Но вместо того чтобы, заплакав, пожаловаться — то ли на родном языке, то ли на родовом, то ли на каком-нибудь древнем полузверином наречии, — вместо того чтобы прокричать: «Не бросайте меня! Не уходите! Мне вас отчаянно будет недоставать! Это мгновение и мы четверо — вот как оно должно быть на самом деле!», он подцепляет чайной ложкой последний комочек заварного крема и готовится выслушать горестную историю выживания, на которую сам же и напросился.
— Раз было начало, — произносит Барбатник, — значит, должен быть и конец. Мне хочется дожить до того дня, когда вся эта мерзость закончится. Вот что я твердил себе днем и ночью, твердил чуть ли не ежечасно.
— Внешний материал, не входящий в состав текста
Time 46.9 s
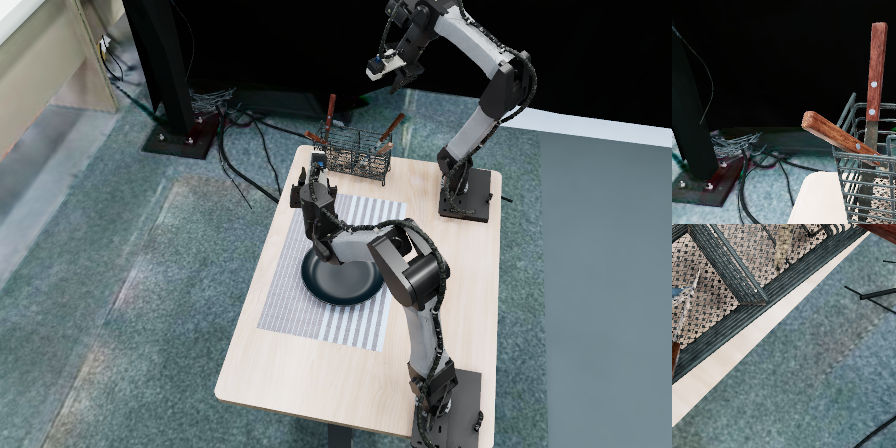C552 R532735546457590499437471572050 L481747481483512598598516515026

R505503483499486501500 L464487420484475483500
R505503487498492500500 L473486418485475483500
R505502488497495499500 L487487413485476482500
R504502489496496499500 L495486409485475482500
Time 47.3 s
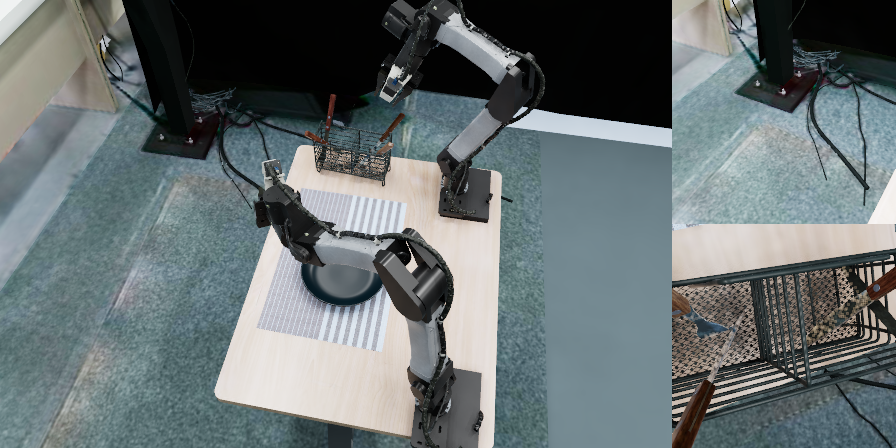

— Но как вам удалось избежать газовой камеры?
А как вам удалось попасть сюда, к нам? Как получилось, что здесь находится Клэр? Почему не Элен, почему не наш с ней общий ребенок? Почему нет с нами моей мамы? А через десять лет… с кем я окажусь через десять лет? С кем заведу бурный роман, когда мне исполнится сорок пять? А когда стукнут все пятьдесят? Неужели я на всю жизнь так и останусь волком-одиночкой, оплакивающим собственную безысходную участь? Нет, я не смогу! И не стану!
— Ну, всех до последнего человека они бы уничтожить все равно не сумели, — поясняет Барбатник. — Это я понимал. Кто-нибудь непременно выживет, пусть хотя бы один-единственный человек. Значит, говорил я себе, этим одним-единственным человеком нужно оказаться мне. Меня послали на угольные шахты, и там я и работал. С поляками. Я был молод, я был силен. И вкалывал так, словно это была моя собственная шахта, словно мой родной отец оставил мне ее по наследству. Я внушал себе, что не просто вкалываю, внушал, что мне это нравится. Я внушал себе, что у меня есть ребенок и сейчас я работаю на него. Каждый день я внушал себе что-нибудь, только бы дотянуть до тьмы, а потом — до рассвета. Так вот я и выжил. И только когда русские перешли в стремительное наступление, немцы выгнали нас из бараков и куда-то погнали. Началось это в три часа ночи и продолжалось долгими сутками; я потерял счет дням, я перестал понимать, где нахожусь и куда меня гонят. А наш этап все длился и длился, и люди падали замертво, и весь наш путь был усеян мертвыми телами, но, разумеется, я вновь и вновь внушал себе, что, если суждено выжить хотя бы одному человеку, то этим человеком непременно буду я. Но начиная с какого-то времени я осознал, что даже если и дойду вместе с немногими другими до пункта назначения, то там нас всех все равно расстреляют. Поэтому, пройдя по этапу уже несколько недель, я с него сбежал. Я прятался в лесу, по ночам выходил оттуда, и немецкие крестьяне меня кормили. Да, именно так, — произносит он, глядя при свете свечей прямо перед собой на свою широкую, как лопата, и тяжелую, как лом, руку, пальцы которой переплелись с тонкими и красивыми пальчиками узкокостной Клэр. — Немец, взятый в отдельности, он, знаете ли, сам по себе не плох. Но стоит трем немцам сойтись в одной комнате, и начинается светопреставление.